No-Bake Pumpkin Pie with Jello Filling

This layered Jello pumpkin pie is an easy, no-bake dessert made with just six ingredients. A pre-made graham cracker crust is layered with creamy pumpkin-spice pudding and whipped topping to create a dessert that’s perfect for fall gatherings and Thanksgiving.

Close-up of a slice of layered pumpkin spice Jello pie with whipped topping and chopped pecans on top, showing creamy layers and graham cracker crust.

Jello Pumpkin Pie Ingredients

Ingredients for layered pumpkin spice Jello pie arranged on a marble surface, including pumpkin puree, gelatin, and whipped topping.

You’ll need:

  • 2 boxes (3.4 ounces each) Jello Pumpkin Spice instant pudding mix
  • 2 cups whole milk
  • ¼ teaspoon pumpkin pie spice
  • 1 ready-to-use graham cracker crust
  • 1 (8-ounce) container Cool Whip, thawed and divided
  • Chopped pecans for garnish (optional)

Substitutions and Additions

Graham cracker crust: A ready-made crust is convenient, but you can make your own with crushed graham crackers (or digestive biscuits), sugar, and melted butter. Press the mixture into a pie pan before assembling.

Pudding mix: If pumpkin-spice instant pudding isn’t available, use vanilla pudding and add an extra ¼ teaspoon pumpkin pie spice to the dry mix.

Milk: For an even richer filling, use half-and-half instead of whole milk.

Pumpkin pie spice: Make your own blend by mixing 1 teaspoon ground cinnamon, ¼ teaspoon ground ginger, ¼ teaspoon ground nutmeg, and ⅛ teaspoon ground cloves. Store any leftover mix in a jar for future use.

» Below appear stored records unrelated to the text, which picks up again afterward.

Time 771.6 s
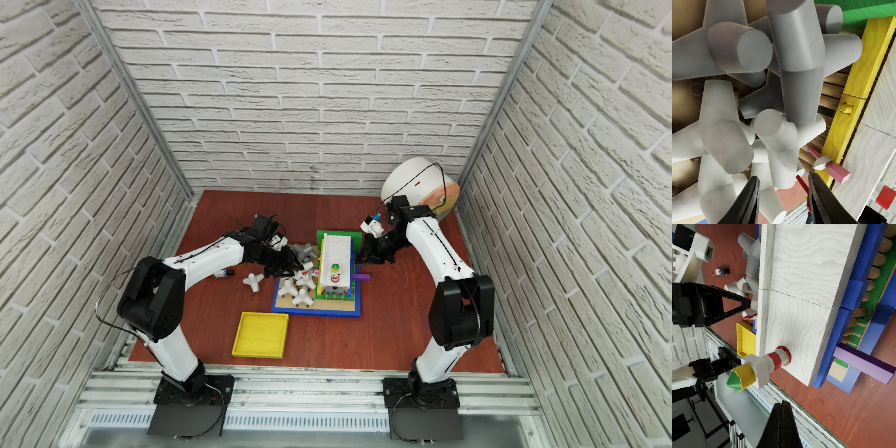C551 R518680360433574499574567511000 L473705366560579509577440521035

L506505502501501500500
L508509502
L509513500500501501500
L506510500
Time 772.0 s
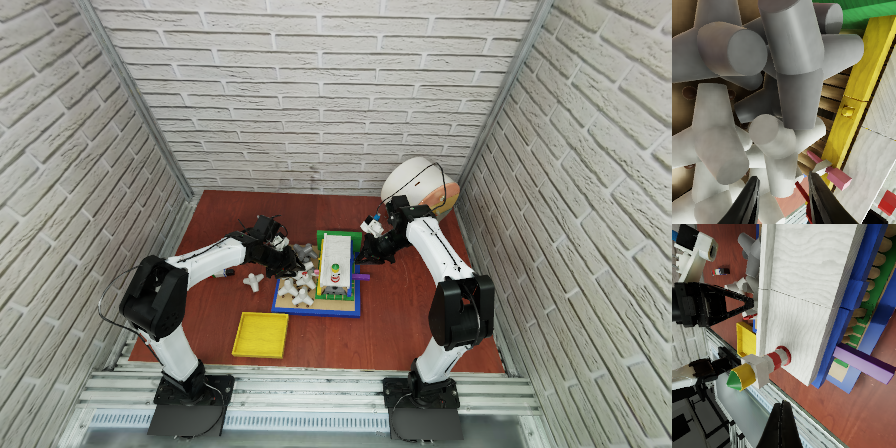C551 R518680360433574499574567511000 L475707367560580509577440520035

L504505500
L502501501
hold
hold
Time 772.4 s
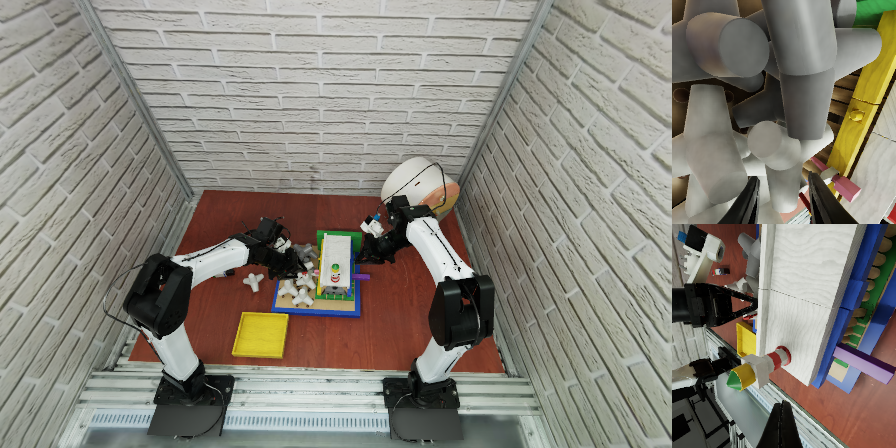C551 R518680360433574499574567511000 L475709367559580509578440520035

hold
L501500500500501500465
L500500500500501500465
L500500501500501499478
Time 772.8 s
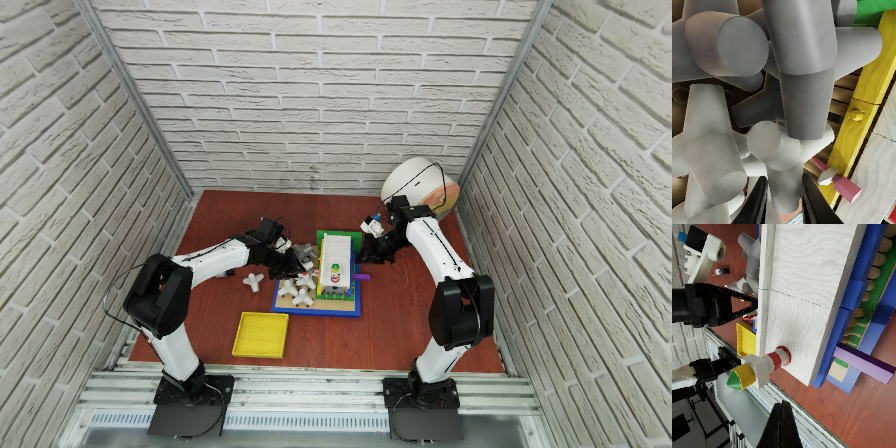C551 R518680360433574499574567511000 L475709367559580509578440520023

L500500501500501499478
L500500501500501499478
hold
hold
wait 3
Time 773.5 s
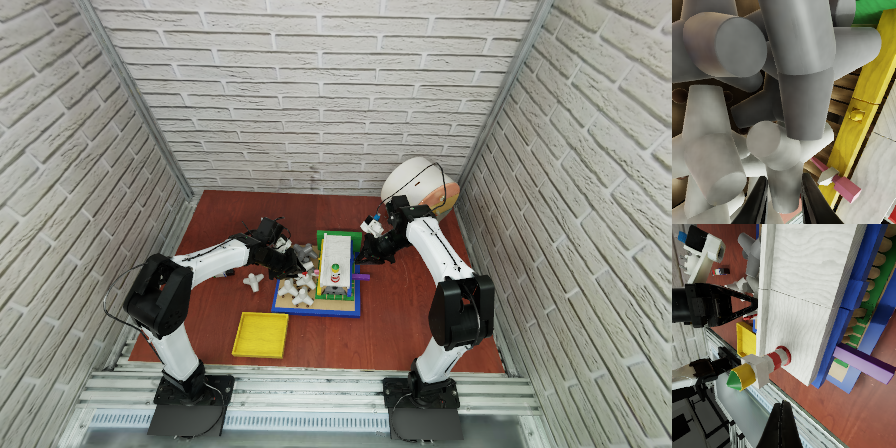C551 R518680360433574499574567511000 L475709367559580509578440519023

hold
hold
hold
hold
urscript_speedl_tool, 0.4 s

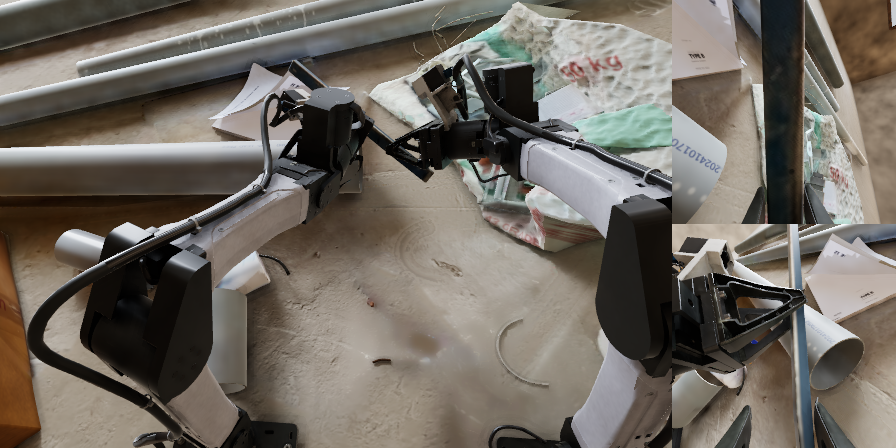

Whipped topping: If Cool Whip is not available, stabilized whipped cream can be substituted.

Pecans: Chopped pecans are optional; the pie is delicious without them.

How to Make This Layered Pumpkin Spice Jello Pie

Step One: In a medium mixing bowl, whisk together the dry pudding mixes, milk, and pumpkin pie spice until smooth.

Step Two: Spread half of the pumpkin pudding mixture into the bottom of the graham cracker crust to form the first layer. Leave the remaining pudding in the bowl.

Mixing bowl with creamy orange pumpkin spice filling being whisked together for the pie.

Step Three: Add half of the Cool Whip to the remaining pudding in the bowl and stir until combined.

Step Four: Spread that Cool Whip–pudding mixture over the first layer in the crust as the second layer.

Final whipped topping layer being spread over the chilled pumpkin spice Jello pie.

Step Five: Top the pie with the remaining Cool Whip to create the third layer. For extra flavor, sprinkle a little pumpkin pie spice on top of the Cool Whip.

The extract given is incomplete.